# Biophysics Problem 33

If the person in Question 31 is in a skiing accident where one end of the bone described is twisted 10 further than the other, what torque must have been applied? Assume the shaft of the bone is \(0.30\;m\) long.

The answer given assumes \(G = 1 \times 10^{10}\; N\; m^2\) (found on page 104 of your textbook).

The equation for twisting a hollow bone is:

\(\tau = \frac{2G\pi r^2 t \theta}{\ell}\)

The three most common mistakes in this type of problem are:

- Forgetting to express the twist angle in radians.
*Remember that there are \(2\pi\) radians in one circle of \(360^\circ.\)* - Calculating the average radius.
- Calculating the thickness \((t)\) of the shell bone.

Calculate the average radius now.

\(\tau = \frac{2(1\times 10^{10}\pi (0.015)^3(0.005)(10)}{0.3(57.3^\circ /rad)}\\ = 620\)

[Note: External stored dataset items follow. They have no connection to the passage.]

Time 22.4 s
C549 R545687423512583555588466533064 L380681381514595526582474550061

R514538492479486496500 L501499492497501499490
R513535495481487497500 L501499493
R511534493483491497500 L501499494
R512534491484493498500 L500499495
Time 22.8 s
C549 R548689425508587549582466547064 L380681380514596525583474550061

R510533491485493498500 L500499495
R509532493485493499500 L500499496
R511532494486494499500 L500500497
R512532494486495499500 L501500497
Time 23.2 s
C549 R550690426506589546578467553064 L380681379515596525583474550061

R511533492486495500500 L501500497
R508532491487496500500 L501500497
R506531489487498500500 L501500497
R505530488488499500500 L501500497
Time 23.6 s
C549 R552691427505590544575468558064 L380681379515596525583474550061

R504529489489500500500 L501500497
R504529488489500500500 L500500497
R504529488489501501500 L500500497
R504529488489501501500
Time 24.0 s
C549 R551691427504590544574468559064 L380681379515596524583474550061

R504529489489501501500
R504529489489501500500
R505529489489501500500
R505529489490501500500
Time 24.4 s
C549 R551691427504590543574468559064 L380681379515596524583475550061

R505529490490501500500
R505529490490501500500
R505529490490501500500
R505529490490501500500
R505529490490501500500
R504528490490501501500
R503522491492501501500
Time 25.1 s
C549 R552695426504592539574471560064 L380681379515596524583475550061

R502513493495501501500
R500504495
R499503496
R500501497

The inner and outer radii are shown in the diagram above. The average radius is just half the sum of these two radii, i.e. \(r_{av} = 0.015\; m.\)

Now you should be able to calculate the thickness \('t'.\)

The thickness of the layer of bone is the difference between the two radii. That is:

\(t = 0.0175 - 0.0125 = 0.005\; m\)

Remember that \('\ell'\) in the denominator is the length of the bone in metres. You should now be able to find the moment of torque required. Do this now.

Using the equation given at the beginning of this solution, we can subsititute in the numbers, and get:

\(\tau = \frac{2(1\times 10^{10})\pi (0.015)^3(0.005)(10)}{0.3(57.3^\circ/rad)}\\ = 620\)

(I leave it to you to figure out what units moment \(\tau\) would have.)